By Safiya Merchant
WASHINGTON — As government officials criticize Google’s recent decision to revise its privacy policy to monitor and record user activity, watchdog organization The Constitution Project released a report claiming the government must also protect the public’s privacy when heightening online security measures.
The report, released Jan. 27, outlines recommendations to protect privacy in drafting cypbersecurity legislation.
“As proposals have arisen that would enable the federal government to move toward monitoring all information transferred over private networks, individuals face the risk of being subjected to the equivalent of a perpetual ‘wiretap’ on their tprivate communications and web browsing behavior,” the report stated.
he report also noted aspects of the current federal cybersecurity initiative that could threaten personal information of computer users.
According to the study, the government’s Comprehensive National Cybersecurity Initiative includes components called Einstein, whose purpose is to erase “harmful activity” from federal computer systems.
Because the Einstein programs monitor information transmitted to and from the federal computer system, the Justice Department’s Office of Legal Counsel has stated the Einstein technologies do not breach the civil liberties of federal employees or the public, the report said.
The Justice Department argued that federal employees “do not have a reasonable expectation of privacy in their communications” but even if they do have expectations of privacy, they have consented to this search, the report states.

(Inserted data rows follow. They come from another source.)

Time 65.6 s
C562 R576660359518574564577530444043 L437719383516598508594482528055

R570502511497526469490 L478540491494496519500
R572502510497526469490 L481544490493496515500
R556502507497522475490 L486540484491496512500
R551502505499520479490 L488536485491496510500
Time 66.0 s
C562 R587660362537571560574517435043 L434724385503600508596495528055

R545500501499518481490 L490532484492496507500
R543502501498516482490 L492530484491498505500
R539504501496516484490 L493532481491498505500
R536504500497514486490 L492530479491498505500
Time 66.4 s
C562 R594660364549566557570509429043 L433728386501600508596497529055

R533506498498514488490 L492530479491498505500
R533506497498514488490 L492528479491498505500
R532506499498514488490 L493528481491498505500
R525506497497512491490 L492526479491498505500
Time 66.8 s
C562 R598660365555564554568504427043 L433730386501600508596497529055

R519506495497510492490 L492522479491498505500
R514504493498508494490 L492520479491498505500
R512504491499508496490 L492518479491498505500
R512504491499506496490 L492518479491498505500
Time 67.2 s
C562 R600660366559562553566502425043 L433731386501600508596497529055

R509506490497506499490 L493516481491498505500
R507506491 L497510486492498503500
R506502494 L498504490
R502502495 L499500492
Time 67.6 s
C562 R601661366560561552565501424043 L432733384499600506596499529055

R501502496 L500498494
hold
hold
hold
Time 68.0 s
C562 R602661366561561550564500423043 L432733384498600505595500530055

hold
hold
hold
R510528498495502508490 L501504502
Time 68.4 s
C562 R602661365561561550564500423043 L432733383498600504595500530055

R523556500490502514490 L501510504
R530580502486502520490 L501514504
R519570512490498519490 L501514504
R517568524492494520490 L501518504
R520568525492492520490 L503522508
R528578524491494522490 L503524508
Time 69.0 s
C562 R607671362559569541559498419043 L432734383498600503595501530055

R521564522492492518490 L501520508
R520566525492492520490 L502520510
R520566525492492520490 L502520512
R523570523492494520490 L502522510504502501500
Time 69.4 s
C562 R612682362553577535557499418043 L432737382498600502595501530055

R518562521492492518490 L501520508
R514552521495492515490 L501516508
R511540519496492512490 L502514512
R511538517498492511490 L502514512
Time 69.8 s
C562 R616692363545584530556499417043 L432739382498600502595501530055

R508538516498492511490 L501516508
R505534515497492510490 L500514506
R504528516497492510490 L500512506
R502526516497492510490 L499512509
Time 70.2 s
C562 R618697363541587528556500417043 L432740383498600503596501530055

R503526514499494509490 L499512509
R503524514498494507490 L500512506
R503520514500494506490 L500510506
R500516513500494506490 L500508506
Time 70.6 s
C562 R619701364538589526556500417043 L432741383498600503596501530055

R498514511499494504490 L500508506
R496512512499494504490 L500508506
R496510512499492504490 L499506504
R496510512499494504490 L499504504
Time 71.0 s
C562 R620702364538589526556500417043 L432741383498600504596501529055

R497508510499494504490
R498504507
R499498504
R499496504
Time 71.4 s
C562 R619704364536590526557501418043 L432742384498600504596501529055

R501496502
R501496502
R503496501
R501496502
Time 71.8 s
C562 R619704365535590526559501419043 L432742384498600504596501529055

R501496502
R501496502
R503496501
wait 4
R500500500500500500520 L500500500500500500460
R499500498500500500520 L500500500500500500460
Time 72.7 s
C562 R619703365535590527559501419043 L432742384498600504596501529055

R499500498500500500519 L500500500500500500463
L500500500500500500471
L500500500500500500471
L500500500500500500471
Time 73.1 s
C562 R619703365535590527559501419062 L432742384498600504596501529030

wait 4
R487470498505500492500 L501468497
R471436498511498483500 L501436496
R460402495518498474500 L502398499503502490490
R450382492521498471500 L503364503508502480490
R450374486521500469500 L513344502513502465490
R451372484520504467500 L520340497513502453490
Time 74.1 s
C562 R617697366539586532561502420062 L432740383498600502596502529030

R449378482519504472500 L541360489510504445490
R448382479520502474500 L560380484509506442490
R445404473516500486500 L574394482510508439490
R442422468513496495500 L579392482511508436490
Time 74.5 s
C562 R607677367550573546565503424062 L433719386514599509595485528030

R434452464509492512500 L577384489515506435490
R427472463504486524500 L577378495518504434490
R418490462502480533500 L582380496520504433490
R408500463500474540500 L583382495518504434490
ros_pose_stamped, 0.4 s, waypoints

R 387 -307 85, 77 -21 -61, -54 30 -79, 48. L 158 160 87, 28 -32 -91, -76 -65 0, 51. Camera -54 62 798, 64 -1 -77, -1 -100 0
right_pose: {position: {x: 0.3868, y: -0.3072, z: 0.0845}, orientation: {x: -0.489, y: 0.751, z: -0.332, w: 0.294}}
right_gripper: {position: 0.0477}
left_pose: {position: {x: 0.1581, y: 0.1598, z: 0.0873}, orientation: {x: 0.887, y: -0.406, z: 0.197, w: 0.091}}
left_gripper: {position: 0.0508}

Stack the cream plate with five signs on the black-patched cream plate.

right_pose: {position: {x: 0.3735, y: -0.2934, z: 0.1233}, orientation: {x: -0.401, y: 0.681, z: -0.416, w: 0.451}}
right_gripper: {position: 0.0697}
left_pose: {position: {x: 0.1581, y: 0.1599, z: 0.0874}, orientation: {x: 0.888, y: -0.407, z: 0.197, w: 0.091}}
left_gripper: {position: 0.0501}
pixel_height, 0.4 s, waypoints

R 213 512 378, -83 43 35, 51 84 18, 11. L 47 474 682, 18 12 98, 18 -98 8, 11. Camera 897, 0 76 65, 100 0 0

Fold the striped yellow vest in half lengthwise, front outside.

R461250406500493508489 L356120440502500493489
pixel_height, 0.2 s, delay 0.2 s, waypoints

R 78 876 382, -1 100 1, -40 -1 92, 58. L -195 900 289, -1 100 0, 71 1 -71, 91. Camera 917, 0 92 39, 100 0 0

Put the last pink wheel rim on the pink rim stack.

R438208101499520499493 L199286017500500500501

But the Constitution Project said Einstein could violate Fourth Amendment rights.
If individuals consent to the monitoring of their computer communications for federal security purposes, the report stated, that does not necessarily mean they “consented to having that information stored for human review or transferred to federal or local law enforcement.”
The Constitution Project recommends any legislation establish oversight procedures, create privacy safeguards and minimize the amount of access to or use of computer user information.
“A lot of these bills contemplate information-sharing programs, where private companies would share cybersecurity information with the federal government,” said Sharon Bradford Franklin, senior counsel of The Constitution Project, in an interview with The Federal Drive with Tom Temin. “We want to make sure personally identifiable information is sanitized out of that sharing unless that is absolutely necessary for the cybersecurity purpose.”
Some specific recommendations the report proposes include requiring federal agencies to create Privacy Impact Assessments if they plan to make or expand cybersecurity initiatives; limiting the amount of personally identifiable information that can be shared between the government and the private sector; and prohibiting private industries with access to Einstein from keeping or reviewing user information/communications for projects other than those of the Einstein program.